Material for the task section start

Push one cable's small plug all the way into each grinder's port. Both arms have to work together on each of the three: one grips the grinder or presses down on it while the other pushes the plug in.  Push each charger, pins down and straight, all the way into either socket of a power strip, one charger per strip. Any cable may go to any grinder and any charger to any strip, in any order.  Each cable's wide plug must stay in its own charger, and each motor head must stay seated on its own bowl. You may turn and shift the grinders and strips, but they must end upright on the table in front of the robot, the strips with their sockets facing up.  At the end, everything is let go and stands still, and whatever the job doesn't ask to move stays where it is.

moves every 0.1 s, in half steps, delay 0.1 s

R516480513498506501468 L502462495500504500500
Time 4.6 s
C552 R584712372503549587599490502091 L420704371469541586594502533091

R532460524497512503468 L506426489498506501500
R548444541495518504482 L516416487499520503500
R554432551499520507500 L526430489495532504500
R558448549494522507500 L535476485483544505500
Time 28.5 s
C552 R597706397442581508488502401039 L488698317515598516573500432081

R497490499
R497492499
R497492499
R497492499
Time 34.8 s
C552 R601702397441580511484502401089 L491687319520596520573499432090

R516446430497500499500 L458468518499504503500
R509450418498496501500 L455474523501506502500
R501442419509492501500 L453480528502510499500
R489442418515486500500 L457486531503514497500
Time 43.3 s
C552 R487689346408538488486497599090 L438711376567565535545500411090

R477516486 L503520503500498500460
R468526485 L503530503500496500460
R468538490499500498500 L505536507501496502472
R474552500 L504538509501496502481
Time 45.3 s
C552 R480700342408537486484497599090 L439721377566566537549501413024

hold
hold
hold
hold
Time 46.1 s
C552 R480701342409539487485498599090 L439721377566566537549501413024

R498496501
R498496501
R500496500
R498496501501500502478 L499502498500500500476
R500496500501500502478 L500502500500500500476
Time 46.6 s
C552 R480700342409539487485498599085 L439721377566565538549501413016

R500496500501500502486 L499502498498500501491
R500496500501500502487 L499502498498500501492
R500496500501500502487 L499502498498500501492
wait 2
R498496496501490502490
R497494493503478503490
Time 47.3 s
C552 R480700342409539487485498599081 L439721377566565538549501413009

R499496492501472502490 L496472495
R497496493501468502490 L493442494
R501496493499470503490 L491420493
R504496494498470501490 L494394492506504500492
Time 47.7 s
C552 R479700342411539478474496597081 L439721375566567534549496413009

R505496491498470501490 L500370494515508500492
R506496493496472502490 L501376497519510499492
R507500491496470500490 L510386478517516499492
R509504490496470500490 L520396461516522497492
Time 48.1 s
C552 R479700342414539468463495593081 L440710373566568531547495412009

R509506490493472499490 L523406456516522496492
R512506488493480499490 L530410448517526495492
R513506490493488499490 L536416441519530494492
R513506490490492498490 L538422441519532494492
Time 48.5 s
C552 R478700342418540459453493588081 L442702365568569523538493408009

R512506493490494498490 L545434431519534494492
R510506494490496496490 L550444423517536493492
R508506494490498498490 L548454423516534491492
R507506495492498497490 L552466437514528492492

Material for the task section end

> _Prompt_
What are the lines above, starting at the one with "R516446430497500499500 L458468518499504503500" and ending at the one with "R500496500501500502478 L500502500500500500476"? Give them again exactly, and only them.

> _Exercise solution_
R516446430497500499500 L458468518499504503500
R509450418498496501500 L455474523501506502500
R501442419509492501500 L453480528502510499500
R489442418515486500500 L457486531503514497500
Time 43.3 s
C552 R487689346408538488486497599090 L438711376567565535545500411090

R477516486 L503520503500498500460
R468526485 L503530503500496500460
R468538490499500498500 L505536507501496502472
R474552500 L504538509501496502481
Time 45.3 s
C552 R480700342408537486484497599090 L439721377566566537549501413024

hold
hold
hold
hold
Time 46.1 s
C552 R480701342409539487485498599090 L439721377566566537549501413024

R498496501
R498496501
R500496500
R498496501501500502478 L499502498500500500476
R500496500501500502478 L500502500500500500476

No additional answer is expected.